Wider coverage. The draft extends mandatory participation to employers beyond those specified in the original regulations. More significantly, individual business owners, part-time employees, and other flexible workers — a group estimated at over 200 million people — can now voluntarily join the system. Specific implementation measures will be determined by city-level governments.

Faster approvals. The maximum time for loan approval is shortened from 15 days to 10 days. The revisions also call for enhanced digital capabilities and cross-regional mutual recognition (互认互贷) to make it easier for contributors to use their funds across different cities.

Stronger safeguards. The draft strengthens measures to prevent fraudulent withdrawals and ensures fund security, addressing concerns that broader access could create new opportunities for abuse.

Expert Perspectives

Professor Wu Jing, Director of the Real Estate Research Center at Tsinghua University, said the revision “expands the coverage scope” and “further expands the groups benefiting from the housing provident fund system,” as reported by CCTV News. He noted that extending withdrawal purposes to renovation and property management fees — the “home maintenance” phase — responds to “changes in the housing consumption scenarios of the vast number of contributors.”

However, Wu also cautioned about regional disparities. “Different cities have vastly different HPF fund sizes,” he said. “If the withdrawal scope is widened too quickly, especially with a one-size-fits-all approach regardless of local differences, it could impact the normal operation of HPF in some cities.”

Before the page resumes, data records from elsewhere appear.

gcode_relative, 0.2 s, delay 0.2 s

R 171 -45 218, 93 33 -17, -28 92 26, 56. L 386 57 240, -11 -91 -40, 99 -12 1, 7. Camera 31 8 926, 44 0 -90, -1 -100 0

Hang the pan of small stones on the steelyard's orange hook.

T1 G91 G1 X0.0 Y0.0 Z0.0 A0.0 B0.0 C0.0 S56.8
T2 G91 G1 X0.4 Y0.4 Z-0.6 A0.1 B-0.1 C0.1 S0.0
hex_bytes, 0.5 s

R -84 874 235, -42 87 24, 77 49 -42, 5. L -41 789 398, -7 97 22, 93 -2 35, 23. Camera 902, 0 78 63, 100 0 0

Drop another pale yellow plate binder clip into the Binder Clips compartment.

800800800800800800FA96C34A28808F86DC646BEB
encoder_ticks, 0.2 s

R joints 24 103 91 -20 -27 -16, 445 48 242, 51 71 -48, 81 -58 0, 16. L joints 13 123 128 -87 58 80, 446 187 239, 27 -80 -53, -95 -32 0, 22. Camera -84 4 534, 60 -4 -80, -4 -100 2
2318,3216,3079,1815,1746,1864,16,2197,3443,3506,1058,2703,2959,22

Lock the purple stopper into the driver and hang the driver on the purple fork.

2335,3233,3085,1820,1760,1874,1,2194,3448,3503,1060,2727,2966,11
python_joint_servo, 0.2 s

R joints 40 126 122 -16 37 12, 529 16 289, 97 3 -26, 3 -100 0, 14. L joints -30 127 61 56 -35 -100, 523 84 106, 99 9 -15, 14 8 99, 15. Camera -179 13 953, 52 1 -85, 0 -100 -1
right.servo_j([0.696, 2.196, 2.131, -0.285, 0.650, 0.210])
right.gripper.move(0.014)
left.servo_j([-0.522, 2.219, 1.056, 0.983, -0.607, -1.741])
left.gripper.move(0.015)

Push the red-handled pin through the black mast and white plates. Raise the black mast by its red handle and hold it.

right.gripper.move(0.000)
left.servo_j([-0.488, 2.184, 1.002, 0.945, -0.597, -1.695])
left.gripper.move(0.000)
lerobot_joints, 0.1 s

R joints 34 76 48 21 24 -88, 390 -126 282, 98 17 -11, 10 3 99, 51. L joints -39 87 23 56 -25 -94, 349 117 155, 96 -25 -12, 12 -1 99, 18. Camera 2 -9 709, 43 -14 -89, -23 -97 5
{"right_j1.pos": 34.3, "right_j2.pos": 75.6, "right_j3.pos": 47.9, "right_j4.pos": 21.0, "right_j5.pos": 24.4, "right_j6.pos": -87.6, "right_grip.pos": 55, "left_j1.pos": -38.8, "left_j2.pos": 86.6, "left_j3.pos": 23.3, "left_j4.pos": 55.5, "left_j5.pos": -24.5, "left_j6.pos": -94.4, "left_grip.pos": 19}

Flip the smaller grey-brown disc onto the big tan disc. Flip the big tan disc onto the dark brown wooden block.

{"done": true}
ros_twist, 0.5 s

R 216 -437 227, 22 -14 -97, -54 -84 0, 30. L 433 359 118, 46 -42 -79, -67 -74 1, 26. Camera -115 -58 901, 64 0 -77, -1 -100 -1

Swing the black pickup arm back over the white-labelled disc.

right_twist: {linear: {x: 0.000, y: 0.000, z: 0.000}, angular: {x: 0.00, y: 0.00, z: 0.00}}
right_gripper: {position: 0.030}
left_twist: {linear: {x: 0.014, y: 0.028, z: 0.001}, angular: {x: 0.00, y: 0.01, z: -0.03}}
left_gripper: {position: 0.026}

Lu Wenxi, Chief Analyst at Centaline Property Shanghai, linked the reform to broader government strategy, noting that the 2026 government work report signals continued efforts toward “inventory reduction, housing delivery guarantees, and risk prevention through housing provident fund reforms.”

Why This Matters

China’s real estate market has been in a prolonged adjustment since 2021, characterized by declining sales, developer debt crises, and falling property prices. The HPF reform is part of a three-pronged strategy outlined at the December 2025 Central Economic Work Conference: rebalancing supply and demand, deepening HPF reforms, and promoting “good house” construction.

By unlocking “frozen” savings for renovation and maintenance, the government hopes to stimulate housing-related consumption. The inclusion of flexible workers — a rapidly growing segment of China’s labor force estimated at over 200 million people — addresses an equity gap in the existing system and could significantly expand the contributor base over time.

In 2025 alone, over 260 local HPF policy adjustments were made across Chinese cities, reflecting the widespread recognition that the system needed modernization. The revised regulations provide a national framework to harmonize these local experiments.

Potential Challenges

While the reforms are broadly welcomed, experts have flagged several concerns. Regional disparities remain a significant issue — wealthier cities like Shenzhen and Beijing have large HPF surpluses, while smaller cities may struggle with fund adequacy if withdrawal rates increase sharply.

The expansion of withdrawal categories also creates new opportunities for fraudulent claims, which the revised regulations attempt to address through strengthened risk management measures. Additionally, while the reforms make HPF funds more accessible, they do not directly address the fundamental issue of housing affordability in major Chinese cities, where prices remain high relative to incomes.

What to Watch For

The public comment period runs until July 5, 2026. Key questions remain: What specific limits will apply to renovation and property management fee withdrawals? How will smaller cities with lower fund balances implement the changes? And will the catch-all provision be used to further expand HPF usage into areas like education or healthcare, as some analysts have suggested?

The reforms represent a meaningful step toward modernizing China’s housing finance system, but their ultimate impact will depend on how individual cities implement the broad framework laid out in the revised regulations.